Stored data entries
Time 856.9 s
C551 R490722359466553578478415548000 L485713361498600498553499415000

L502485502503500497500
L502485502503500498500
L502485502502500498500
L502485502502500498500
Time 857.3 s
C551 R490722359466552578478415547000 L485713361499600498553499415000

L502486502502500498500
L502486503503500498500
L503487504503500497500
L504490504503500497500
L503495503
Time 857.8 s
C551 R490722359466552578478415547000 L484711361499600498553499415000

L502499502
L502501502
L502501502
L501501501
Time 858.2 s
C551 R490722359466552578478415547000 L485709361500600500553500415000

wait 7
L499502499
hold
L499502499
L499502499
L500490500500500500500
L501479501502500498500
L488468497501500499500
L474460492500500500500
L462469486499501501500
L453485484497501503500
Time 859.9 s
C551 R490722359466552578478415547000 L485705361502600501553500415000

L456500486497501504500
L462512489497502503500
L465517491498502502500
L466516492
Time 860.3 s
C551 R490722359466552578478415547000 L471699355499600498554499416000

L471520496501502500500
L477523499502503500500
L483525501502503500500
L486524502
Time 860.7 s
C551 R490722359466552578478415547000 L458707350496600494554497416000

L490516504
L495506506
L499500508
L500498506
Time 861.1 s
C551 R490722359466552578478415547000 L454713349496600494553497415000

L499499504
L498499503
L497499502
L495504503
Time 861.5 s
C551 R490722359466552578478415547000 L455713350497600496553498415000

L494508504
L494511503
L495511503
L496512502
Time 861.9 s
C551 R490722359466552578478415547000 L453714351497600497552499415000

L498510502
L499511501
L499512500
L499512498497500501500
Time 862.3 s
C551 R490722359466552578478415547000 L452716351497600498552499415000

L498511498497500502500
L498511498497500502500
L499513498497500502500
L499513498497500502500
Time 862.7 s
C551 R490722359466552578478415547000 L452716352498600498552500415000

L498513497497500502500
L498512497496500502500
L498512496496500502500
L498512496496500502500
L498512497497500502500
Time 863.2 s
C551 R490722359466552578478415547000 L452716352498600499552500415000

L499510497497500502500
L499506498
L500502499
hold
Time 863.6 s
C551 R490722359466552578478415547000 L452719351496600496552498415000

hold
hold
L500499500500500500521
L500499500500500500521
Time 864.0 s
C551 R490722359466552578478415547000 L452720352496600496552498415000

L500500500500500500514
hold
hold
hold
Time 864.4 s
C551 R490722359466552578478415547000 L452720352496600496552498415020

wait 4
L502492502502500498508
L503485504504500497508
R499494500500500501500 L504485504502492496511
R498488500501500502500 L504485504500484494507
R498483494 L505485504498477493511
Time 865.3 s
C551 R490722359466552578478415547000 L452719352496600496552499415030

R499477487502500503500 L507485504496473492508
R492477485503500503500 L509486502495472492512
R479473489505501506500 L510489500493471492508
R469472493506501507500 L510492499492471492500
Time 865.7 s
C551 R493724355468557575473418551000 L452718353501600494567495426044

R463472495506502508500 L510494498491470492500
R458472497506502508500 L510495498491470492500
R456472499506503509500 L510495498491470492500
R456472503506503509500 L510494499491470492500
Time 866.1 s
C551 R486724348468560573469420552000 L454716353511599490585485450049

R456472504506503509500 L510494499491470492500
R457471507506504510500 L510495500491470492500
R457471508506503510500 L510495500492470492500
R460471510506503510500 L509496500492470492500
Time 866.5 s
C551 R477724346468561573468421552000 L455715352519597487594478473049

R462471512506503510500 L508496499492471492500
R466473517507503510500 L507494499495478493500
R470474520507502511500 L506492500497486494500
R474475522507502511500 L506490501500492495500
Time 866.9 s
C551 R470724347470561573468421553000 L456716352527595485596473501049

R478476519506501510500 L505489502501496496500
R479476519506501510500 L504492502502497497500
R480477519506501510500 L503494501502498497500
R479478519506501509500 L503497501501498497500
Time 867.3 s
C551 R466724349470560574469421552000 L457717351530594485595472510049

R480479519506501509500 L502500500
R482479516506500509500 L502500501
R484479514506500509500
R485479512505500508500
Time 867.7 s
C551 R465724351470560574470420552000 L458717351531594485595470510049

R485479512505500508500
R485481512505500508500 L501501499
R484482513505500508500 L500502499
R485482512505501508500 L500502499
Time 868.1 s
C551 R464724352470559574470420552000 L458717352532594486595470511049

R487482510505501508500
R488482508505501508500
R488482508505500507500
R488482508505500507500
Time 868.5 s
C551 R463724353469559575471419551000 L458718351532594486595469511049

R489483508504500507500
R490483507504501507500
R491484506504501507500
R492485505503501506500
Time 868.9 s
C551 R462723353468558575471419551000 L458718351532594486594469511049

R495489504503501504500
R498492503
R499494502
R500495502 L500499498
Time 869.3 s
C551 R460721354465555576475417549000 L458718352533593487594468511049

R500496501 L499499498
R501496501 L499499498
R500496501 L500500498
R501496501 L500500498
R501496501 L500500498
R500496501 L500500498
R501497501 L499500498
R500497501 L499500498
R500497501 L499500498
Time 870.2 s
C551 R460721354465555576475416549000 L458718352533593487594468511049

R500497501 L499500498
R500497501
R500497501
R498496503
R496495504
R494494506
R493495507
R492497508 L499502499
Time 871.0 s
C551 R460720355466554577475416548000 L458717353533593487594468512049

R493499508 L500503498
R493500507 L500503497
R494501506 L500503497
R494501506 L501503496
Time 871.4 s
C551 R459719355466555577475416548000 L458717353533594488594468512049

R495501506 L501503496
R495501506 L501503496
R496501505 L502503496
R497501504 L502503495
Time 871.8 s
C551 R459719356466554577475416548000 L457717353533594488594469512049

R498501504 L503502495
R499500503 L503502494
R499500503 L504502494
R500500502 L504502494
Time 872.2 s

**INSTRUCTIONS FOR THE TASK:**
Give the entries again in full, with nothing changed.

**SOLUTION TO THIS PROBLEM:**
Time 856.9 s
C551 R490722359466553578478415548000 L485713361498600498553499415000

L502485502503500497500
L502485502503500498500
L502485502502500498500
L502485502502500498500
Time 857.3 s
C551 R490722359466552578478415547000 L485713361499600498553499415000

L502486502502500498500
L502486503503500498500
L503487504503500497500
L504490504503500497500
L503495503
Time 857.8 s
C551 R490722359466552578478415547000 L484711361499600498553499415000

L502499502
L502501502
L502501502
L501501501
Time 858.2 s
C551 R490722359466552578478415547000 L485709361500600500553500415000

wait 7
L499502499
hold
L499502499
L499502499
L500490500500500500500
L501479501502500498500
L488468497501500499500
L474460492500500500500
L462469486499501501500
L453485484497501503500
Time 859.9 s
C551 R490722359466552578478415547000 L485705361502600501553500415000

L456500486497501504500
L462512489497502503500
L465517491498502502500
L466516492
Time 860.3 s
C551 R490722359466552578478415547000 L471699355499600498554499416000

L471520496501502500500
L477523499502503500500
L483525501502503500500
L486524502
Time 860.7 s
C551 R490722359466552578478415547000 L458707350496600494554497416000

L490516504
L495506506
L499500508
L500498506
Time 861.1 s
C551 R490722359466552578478415547000 L454713349496600494553497415000

L499499504
L498499503
L497499502
L495504503
Time 861.5 s
C551 R490722359466552578478415547000 L455713350497600496553498415000

L494508504
L494511503
L495511503
L496512502
Time 861.9 s
C551 R490722359466552578478415547000 L453714351497600497552499415000

L498510502
L499511501
L499512500
L499512498497500501500
Time 862.3 s
C551 R490722359466552578478415547000 L452716351497600498552499415000

L498511498497500502500
L498511498497500502500
L499513498497500502500
L499513498497500502500
Time 862.7 s
C551 R490722359466552578478415547000 L452716352498600498552500415000

L498513497497500502500
L498512497496500502500
L498512496496500502500
L498512496496500502500
L498512497497500502500
Time 863.2 s
C551 R490722359466552578478415547000 L452716352498600499552500415000

L499510497497500502500
L499506498
L500502499
hold
Time 863.6 s
C551 R490722359466552578478415547000 L452719351496600496552498415000

hold
hold
L500499500500500500521
L500499500500500500521
Time 864.0 s
C551 R490722359466552578478415547000 L452720352496600496552498415000

L500500500500500500514
hold
hold
hold
Time 864.4 s
C551 R490722359466552578478415547000 L452720352496600496552498415020

wait 4
L502492502502500498508
L503485504504500497508
R499494500500500501500 L504485504502492496511
R498488500501500502500 L504485504500484494507
R498483494 L505485504498477493511
Time 865.3 s
C551 R490722359466552578478415547000 L452719352496600496552499415030

R499477487502500503500 L507485504496473492508
R492477485503500503500 L509486502495472492512
R479473489505501506500 L510489500493471492508
R469472493506501507500 L510492499492471492500
Time 865.7 s
C551 R493724355468557575473418551000 L452718353501600494567495426044

R463472495506502508500 L510494498491470492500
R458472497506502508500 L510495498491470492500
R456472499506503509500 L510495498491470492500
R456472503506503509500 L510494499491470492500
Time 866.1 s
C551 R486724348468560573469420552000 L454716353511599490585485450049

R456472504506503509500 L510494499491470492500
R457471507506504510500 L510495500491470492500
R457471508506503510500 L510495500492470492500
R460471510506503510500 L509496500492470492500
Time 866.5 s
C551 R477724346468561573468421552000 L455715352519597487594478473049

R462471512506503510500 L508496499492471492500
R466473517507503510500 L507494499495478493500
R470474520507502511500 L506492500497486494500
R474475522507502511500 L506490501500492495500
Time 866.9 s
C551 R470724347470561573468421553000 L456716352527595485596473501049

R478476519506501510500 L505489502501496496500
R479476519506501510500 L504492502502497497500
R480477519506501510500 L503494501502498497500
R479478519506501509500 L503497501501498497500
Time 867.3 s
C551 R466724349470560574469421552000 L457717351530594485595472510049

R480479519506501509500 L502500500
R482479516506500509500 L502500501
R484479514506500509500
R485479512505500508500
Time 867.7 s
C551 R465724351470560574470420552000 L458717351531594485595470510049

R485479512505500508500
R485481512505500508500 L501501499
R484482513505500508500 L500502499
R485482512505501508500 L500502499
Time 868.1 s
C551 R464724352470559574470420552000 L458717352532594486595470511049

R487482510505501508500
R488482508505501508500
R488482508505500507500
R488482508505500507500
Time 868.5 s
C551 R463724353469559575471419551000 L458718351532594486595469511049

R489483508504500507500
R490483507504501507500
R491484506504501507500
R492485505503501506500
Time 868.9 s
C551 R462723353468558575471419551000 L458718351532594486594469511049

R495489504503501504500
R498492503
R499494502
R500495502 L500499498
Time 869.3 s
C551 R460721354465555576475417549000 L458718352533593487594468511049

R500496501 L499499498
R501496501 L499499498
R500496501 L500500498
R501496501 L500500498
R501496501 L500500498
R500496501 L500500498
R501497501 L499500498
R500497501 L499500498
R500497501 L499500498
Time 870.2 s
C551 R460721354465555576475416549000 L458718352533593487594468511049

R500497501 L499500498
R500497501
R500497501
R498496503
R496495504
R494494506
R493495507
R492497508 L499502499
Time 871.0 s
C551 R460720355466554577475416548000 L458717353533593487594468512049

R493499508 L500503498
R493500507 L500503497
R494501506 L500503497
R494501506 L501503496
Time 871.4 s
C551 R459719355466555577475416548000 L458717353533594488594468512049

R495501506 L501503496
R495501506 L501503496
R496501505 L502503496
R497501504 L502503495
Time 871.8 s
C551 R459719356466554577475416548000 L457717353533594488594469512049

R498501504 L503502495
R499500503 L503502494
R499500503 L504502494
R500500502 L504502494
Time 872.2 s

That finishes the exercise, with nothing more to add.